Enzymes key to improving plant-protein stability, study finds

08-Jun-2017 - Last updated on 09-Jun-2017 at 14:33 GMT

'Oat is a unique cereal due to its relatively high protein content and distinct protein composition compared to other cereals,' write the authors. © iStock/Skorpion1

Plant protein uptake is still being hampered by poor solubility and limited functionality, but the right kind of enzymes can boost stability and foaming properties, say Finnish researchers.

Using the enzymes transglutaminase (derived from the bacteria Streptomyces mobaraensis) and Tyrosinase (from the fungus Trichoderma reesei), the researchers wanted to see the impact on colloidal stability and foaming properties of protein isolate from oats and faba beans (also commonly known as fava beans or broad beans).

“The colloidal stability and foaming properties of oat protein suspension were improved by transglutaminase treatment,” write the scientists from Finland's VTT research centre. “The increased colloidal stability was likely due to improved electrostatic stability and intra-particle crosslinking causing stability against dissociation/re-association in oat protein particles.

“The colloidal stability of oat protein isolate was drastically improved with transglutaminase treatment. This could be exploited when developing protein-based foams that need long shelf-life at cold storage before use.”

They found that the foaming properties of faba protein isolate, however, decreased with increasing enzyme dosage.

fava, faba, broad beans Crédits luderPt — Faba beans. © iStock/luderPt

Streptomyces mobaraensis is a spore forming bacterium species used in the food industry to produce transglutaminase – also known as ‘meat glue’ for its binding properties.
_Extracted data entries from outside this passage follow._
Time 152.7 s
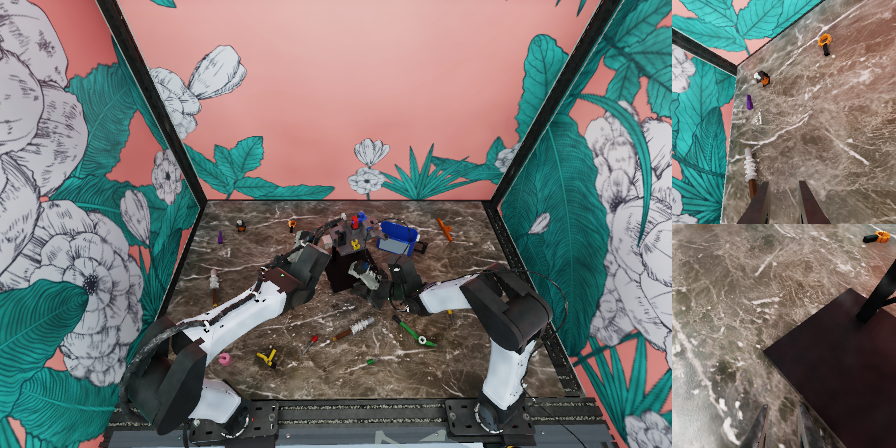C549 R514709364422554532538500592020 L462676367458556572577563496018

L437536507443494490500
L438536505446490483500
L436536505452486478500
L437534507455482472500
Transglutaminase, a texturiser for meat and fish products, can come from plant- and animal-based sources.

By treating the isolates with the protein crosslinking enzymes, they found that transglutaminase increased the absolute zeta-potential values and reduced the particle size of oat protein particles.

Tyrosinase, on the other hand, had limited crosslinking ability on both oat and faba beans, and greatly reduced the solubility of oat protein despite limited crosslinking. Tyrosinase did not have effect on zeta-potential or colloidal stability of either protein, but it impaired foaming properties of both.
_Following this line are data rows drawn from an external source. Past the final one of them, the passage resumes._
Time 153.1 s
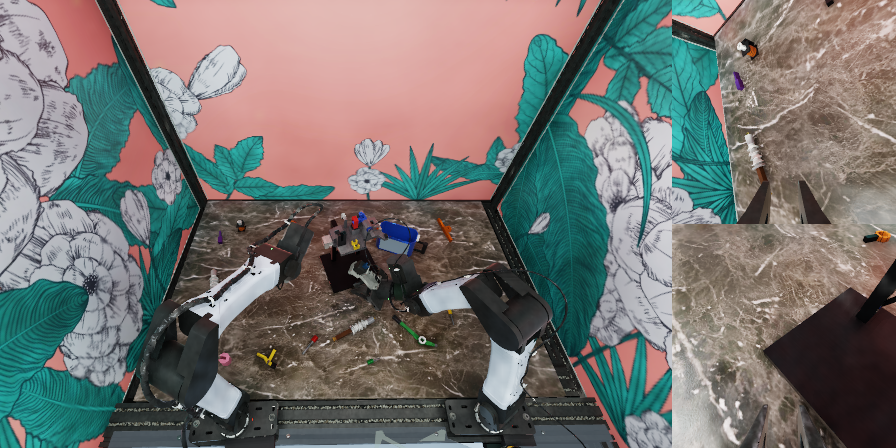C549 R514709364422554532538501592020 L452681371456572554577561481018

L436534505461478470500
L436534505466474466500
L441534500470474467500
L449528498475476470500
“The crosslinking enzymes studied caused significantly different end product functionality, presumably due to the different mechanism of action,” write the authors.
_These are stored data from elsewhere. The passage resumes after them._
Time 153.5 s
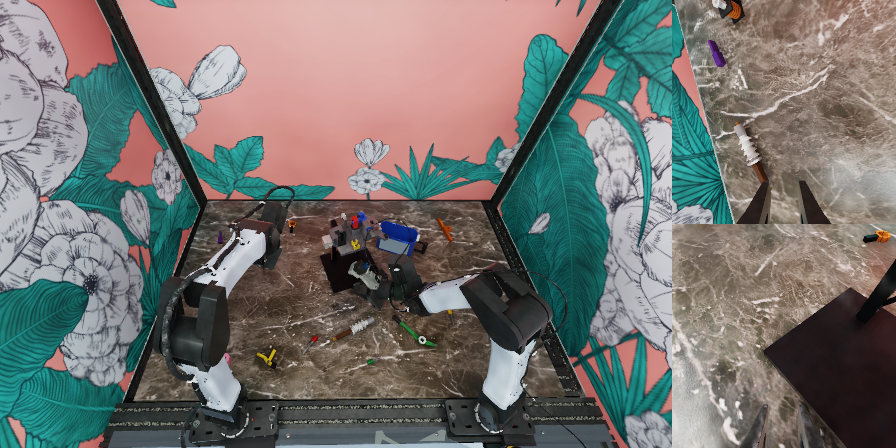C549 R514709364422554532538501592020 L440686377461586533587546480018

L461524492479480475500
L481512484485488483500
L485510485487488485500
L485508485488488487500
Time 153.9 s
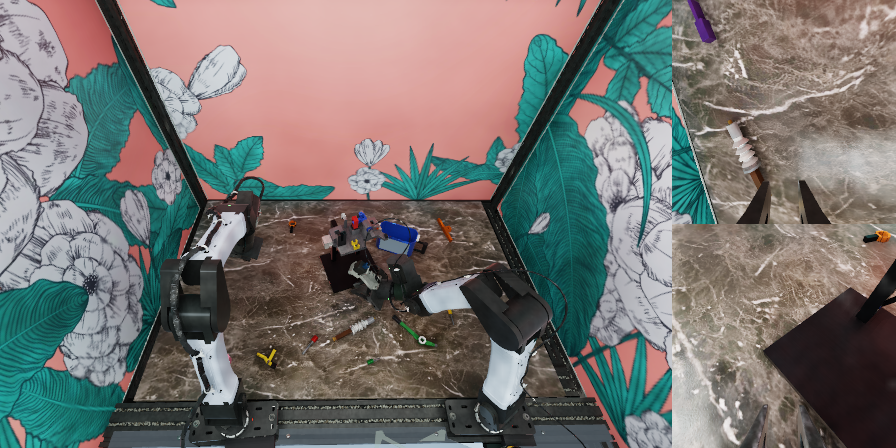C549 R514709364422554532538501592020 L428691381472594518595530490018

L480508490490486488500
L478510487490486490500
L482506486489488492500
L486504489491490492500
"Structuring the plant proteins by enzymatic crosslinking is an attractive option due to mild reaction conditions needed and the specificity of the enzymes. Enzymatic crosslinking has been studied in modifying textural and structural properties in protein-based food matrices such as, emulsions and foams."

Rapeseed protein

Previously, researchers at the same institute in Finland looked into using a variety of enzymatic preparations - pectinase, xylanase and cellulase - to extract useful protein from rapeseed press cakes, a 34-million-tonne, global industrial by-product.

Depending on the extraction process used, they found that certain rapeseed proteins, which have a good nutritional profile thanks to high levels of amino acids, could act as effective emulsifiers with foaming properties.

Source: Food Chemistry

“Structuring colloidal oat and faba bean protein particles via enzymatic modification”

Published online ahead of print, 15 September 2017, doi.org/10.1016/j.foodchem.2017.03.114

Authors: Outi Nivala, Outi E. Mäkinen, Kristiina Kruus et al.